La diáspora zaragozana, los que se van, llevan dentro la ciudad. Mientras estuvieron dijeron probablemente ” Zaragoza es una puta de mierda” y luego siempre vuelven con cariño y son más zgzfilos que cualquiera. Y los que se quedan al irse piensan tú también “eras” Zaragoza y ahora nos dejas, menuda puta mierda. Esto viene a colación de los comentarios leídos a raíz del fallecimiento del escritor e intelectual zaragozano Félix Romeo (con 43 años, que triste). Se desesperaba seguramente por los que se fueron maldiciendo su ciudad quizás por falta de oportunidades, pero también sabiendo del enorme potencial de todo tipo de sus gentes. Se necesitan más agitadores de la Cultura, para que Zaragoza no sea contemplado a veces como un frasco de melocotones hérmetico azuzado por el viento. Si abres la tapa de Zaragoza verás que no tiene que envidiar nada otros lugares más publicitados.

Si sabes de Zaragoza podrás elaborar tu propio Mapa de Besos de Zaragoza, como Angel Petisme (“cinta Transportadora”, Ed.Hiperión)

MAPA DE BESOS

 (Ángel Petisme)

 Los besos en Zaragoza saben a quinto de Ámbar,

a coliflor de la papelera de Montañana

y al lápiz de labios de esa madame teñida

que regenta el Linares, un bar por San Vicente de Paúl.

La gramola a 50 céntimos dos canciones.

Por los labios del tiempo, besos para tocar la vida.
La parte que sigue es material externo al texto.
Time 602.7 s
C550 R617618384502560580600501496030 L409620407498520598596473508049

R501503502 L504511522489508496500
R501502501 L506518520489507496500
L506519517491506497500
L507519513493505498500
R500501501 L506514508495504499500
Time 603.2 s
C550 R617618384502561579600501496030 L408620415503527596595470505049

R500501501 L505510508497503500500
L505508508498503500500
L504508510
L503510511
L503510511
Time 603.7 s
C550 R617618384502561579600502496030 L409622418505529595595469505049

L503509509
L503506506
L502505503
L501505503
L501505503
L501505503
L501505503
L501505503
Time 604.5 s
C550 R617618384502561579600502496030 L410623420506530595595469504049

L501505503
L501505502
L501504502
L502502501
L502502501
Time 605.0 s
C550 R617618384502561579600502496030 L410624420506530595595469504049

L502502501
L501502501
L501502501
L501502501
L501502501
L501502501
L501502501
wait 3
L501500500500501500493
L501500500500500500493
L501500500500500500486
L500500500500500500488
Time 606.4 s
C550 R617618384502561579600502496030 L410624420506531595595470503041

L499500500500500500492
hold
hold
En el Puente de Piedra frente a la estatua del padre Boggiero,

con vistas al Club Náutico y el Pilar,

me encanta darte besos a la francesa.

A la izquierda del Club Náutico siempre imaginé

las bodegas de sangre del Ebro de Miguel Labordeta.

Besos de cierzo, como un kalashnikov

que te parte la cara, abrazando a una mujer de niebla.
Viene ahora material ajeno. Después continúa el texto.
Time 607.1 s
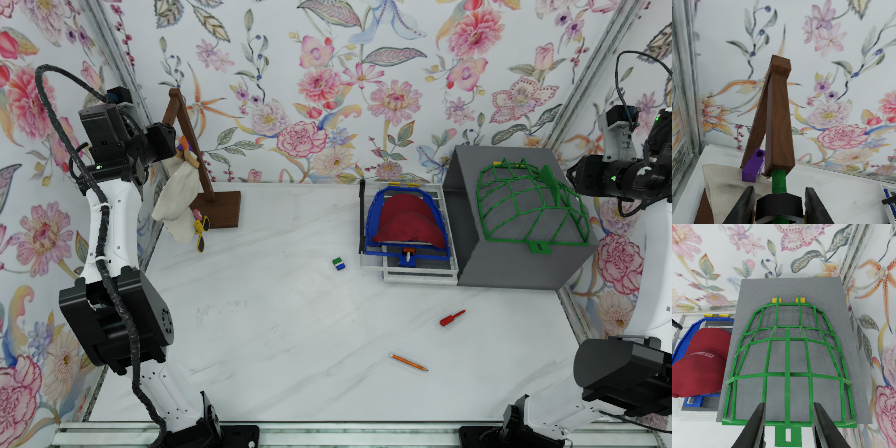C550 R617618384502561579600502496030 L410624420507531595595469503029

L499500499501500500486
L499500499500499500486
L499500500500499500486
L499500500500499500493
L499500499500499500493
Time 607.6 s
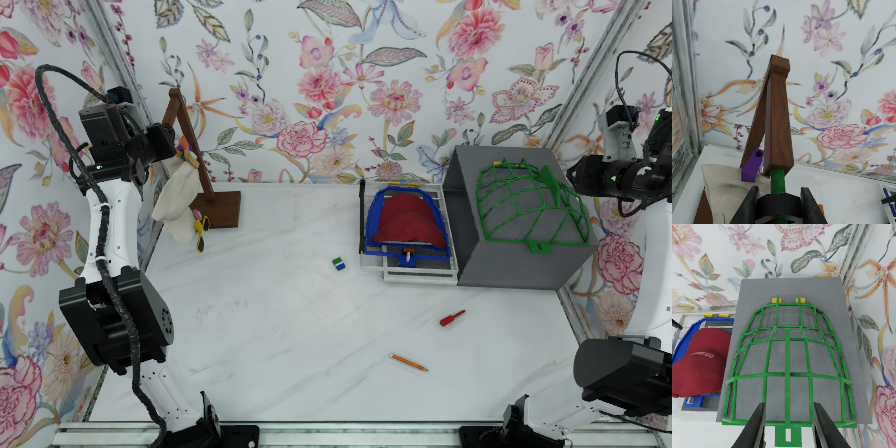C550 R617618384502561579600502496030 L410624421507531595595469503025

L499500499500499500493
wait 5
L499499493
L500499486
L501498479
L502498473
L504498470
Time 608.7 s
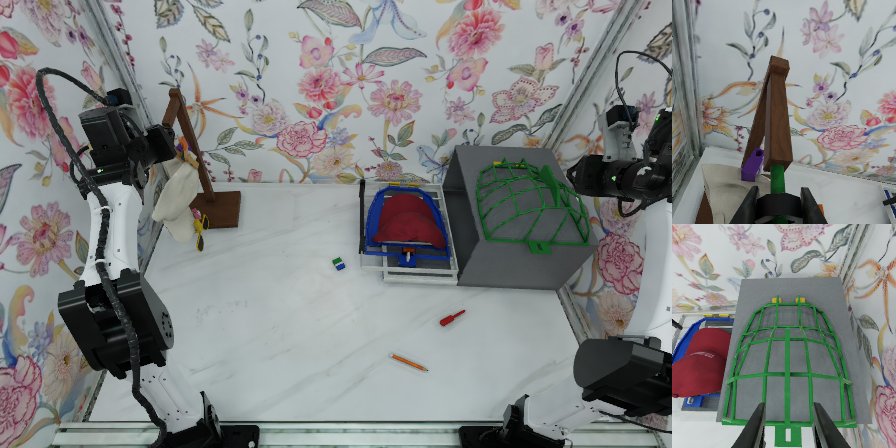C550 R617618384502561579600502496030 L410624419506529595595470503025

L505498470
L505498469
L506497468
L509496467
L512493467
Me recuerda la peli de Leo Carax Les Amants du Pont Neuf,

Juliette Binoche con un parche en el ojo.

Los besos en Zaragoza saben a plazo fijo,

a hipoteca de Ibercaja y chantaje al futuro.

A estrellas en el Parque Grande

que estiran sus brazos hacia los hombres

y se suicidan en el Canal Imperial como bonzos.

Besos de Brugal con limón, de penas que aún no tienen nombre,

de luz sin tiempo dentro y promesas vacías

en Salou, la playa de Aragón.

Cualquier banco de una plaza recoleta,

San Felipe, San Pedro Nolasco, Santa Cruz,

son estupendos para poner a prueba mis empastes,

tocarte el alma con la lengua

y tararear un tema de Paul Weller. 22 sueños, por ejemplo.

Zaragoza sabe a besos de cine en el Elíseos

y al ambientador de canela y vainilla

de los váteres de La Luna y el Bacharach.

Besos Casablanca, Lost in Translation, besos Encadenados,

Blade Runner, Cuerpos Ardientes de Lawrence Kasdan…

Besos dentro de un beso. Zaragoza metalingual.

 Lo leí en una pared de un bar de Zaragoza:

que cuando peor estemos, como ahora.

Me pedí un gin tonic, la camarera me sonrío.

Yo sonreí y desplegué las alas.

Brindamos por los regalos del presente.

Y para empezar la semana con energía, a los que nos vamos, una  pìeza asombrosa: (Valeri Gergiev dirigie la orquesta de la NHK japonesa interpretando a Mussorsgky “Cuadros para una Exhibición”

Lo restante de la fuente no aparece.